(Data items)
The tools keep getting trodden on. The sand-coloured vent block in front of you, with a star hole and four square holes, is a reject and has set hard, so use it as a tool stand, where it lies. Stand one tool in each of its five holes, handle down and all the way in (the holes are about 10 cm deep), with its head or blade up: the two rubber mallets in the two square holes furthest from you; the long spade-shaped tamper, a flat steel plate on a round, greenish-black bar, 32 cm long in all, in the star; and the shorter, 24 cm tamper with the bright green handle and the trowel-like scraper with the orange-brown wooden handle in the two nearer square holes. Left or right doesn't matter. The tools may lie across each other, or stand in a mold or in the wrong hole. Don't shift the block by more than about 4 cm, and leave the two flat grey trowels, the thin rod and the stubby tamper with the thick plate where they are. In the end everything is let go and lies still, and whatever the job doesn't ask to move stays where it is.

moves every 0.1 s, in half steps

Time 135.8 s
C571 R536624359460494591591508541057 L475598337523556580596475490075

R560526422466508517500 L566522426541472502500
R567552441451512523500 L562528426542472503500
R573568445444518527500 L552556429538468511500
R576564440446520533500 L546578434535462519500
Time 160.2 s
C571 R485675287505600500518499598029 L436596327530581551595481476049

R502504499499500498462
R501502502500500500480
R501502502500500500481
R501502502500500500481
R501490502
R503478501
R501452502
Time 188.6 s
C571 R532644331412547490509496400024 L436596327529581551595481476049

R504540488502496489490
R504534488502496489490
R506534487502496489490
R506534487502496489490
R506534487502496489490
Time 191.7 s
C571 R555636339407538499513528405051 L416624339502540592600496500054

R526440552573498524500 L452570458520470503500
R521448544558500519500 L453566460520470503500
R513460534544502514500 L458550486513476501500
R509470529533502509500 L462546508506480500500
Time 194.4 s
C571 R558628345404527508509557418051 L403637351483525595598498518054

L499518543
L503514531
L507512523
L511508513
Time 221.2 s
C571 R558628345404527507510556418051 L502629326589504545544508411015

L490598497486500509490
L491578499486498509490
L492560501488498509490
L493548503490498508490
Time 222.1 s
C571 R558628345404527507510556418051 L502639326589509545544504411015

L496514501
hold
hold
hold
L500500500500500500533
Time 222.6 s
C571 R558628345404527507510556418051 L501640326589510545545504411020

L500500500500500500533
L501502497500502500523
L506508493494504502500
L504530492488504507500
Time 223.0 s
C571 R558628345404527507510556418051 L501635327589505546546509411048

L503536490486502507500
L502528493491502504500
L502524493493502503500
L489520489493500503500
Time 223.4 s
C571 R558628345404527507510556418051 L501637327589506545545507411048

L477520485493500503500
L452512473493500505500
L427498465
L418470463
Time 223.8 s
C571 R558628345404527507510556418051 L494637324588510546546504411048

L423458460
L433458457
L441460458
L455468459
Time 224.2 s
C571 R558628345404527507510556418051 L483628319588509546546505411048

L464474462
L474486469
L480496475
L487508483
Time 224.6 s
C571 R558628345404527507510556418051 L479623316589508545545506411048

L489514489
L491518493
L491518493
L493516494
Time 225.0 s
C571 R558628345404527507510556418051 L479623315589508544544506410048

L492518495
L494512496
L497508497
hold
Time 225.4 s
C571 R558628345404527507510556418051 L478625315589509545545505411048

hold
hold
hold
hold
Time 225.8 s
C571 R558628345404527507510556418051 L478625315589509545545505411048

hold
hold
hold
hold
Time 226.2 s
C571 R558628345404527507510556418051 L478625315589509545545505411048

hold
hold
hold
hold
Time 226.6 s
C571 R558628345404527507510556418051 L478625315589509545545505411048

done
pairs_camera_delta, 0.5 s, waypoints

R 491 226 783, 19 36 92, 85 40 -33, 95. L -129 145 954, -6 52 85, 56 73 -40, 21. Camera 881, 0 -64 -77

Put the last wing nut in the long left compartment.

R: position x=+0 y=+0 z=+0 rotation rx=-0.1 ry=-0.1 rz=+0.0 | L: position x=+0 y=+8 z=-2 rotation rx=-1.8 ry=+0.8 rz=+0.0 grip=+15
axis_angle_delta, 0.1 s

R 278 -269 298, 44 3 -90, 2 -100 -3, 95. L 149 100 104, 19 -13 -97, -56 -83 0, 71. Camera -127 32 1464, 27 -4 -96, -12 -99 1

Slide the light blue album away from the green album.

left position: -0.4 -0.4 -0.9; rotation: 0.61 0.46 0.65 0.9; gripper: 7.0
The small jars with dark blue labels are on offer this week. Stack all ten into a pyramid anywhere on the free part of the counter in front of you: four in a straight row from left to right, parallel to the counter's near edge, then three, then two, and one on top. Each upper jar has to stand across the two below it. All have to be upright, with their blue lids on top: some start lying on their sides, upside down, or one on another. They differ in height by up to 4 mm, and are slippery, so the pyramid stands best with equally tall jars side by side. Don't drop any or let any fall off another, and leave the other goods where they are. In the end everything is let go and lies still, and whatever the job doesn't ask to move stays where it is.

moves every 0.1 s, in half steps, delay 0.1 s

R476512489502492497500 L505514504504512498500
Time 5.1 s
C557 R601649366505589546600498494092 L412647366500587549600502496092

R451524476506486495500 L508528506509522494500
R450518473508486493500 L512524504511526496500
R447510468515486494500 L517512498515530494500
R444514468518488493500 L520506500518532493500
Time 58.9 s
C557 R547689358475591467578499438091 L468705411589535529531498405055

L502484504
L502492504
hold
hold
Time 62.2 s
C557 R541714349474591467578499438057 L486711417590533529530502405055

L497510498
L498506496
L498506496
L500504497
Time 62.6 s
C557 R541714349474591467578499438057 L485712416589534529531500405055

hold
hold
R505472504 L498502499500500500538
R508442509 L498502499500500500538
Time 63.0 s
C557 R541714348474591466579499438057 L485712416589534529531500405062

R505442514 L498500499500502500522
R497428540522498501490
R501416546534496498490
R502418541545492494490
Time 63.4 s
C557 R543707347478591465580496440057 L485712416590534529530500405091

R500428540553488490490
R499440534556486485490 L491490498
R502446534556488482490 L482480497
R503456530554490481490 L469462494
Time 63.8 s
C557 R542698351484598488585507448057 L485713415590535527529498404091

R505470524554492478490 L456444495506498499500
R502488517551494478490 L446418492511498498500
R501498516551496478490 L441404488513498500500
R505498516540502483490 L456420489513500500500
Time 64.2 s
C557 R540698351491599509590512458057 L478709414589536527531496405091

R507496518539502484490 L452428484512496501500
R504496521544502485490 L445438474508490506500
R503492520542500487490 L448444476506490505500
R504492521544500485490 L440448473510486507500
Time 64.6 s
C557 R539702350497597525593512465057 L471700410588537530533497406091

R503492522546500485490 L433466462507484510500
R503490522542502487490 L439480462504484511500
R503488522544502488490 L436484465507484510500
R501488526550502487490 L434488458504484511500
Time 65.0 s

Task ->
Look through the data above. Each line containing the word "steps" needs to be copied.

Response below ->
moves every 0.1 s, in half steps
moves every 0.1 s, in half steps, delay 0.1 s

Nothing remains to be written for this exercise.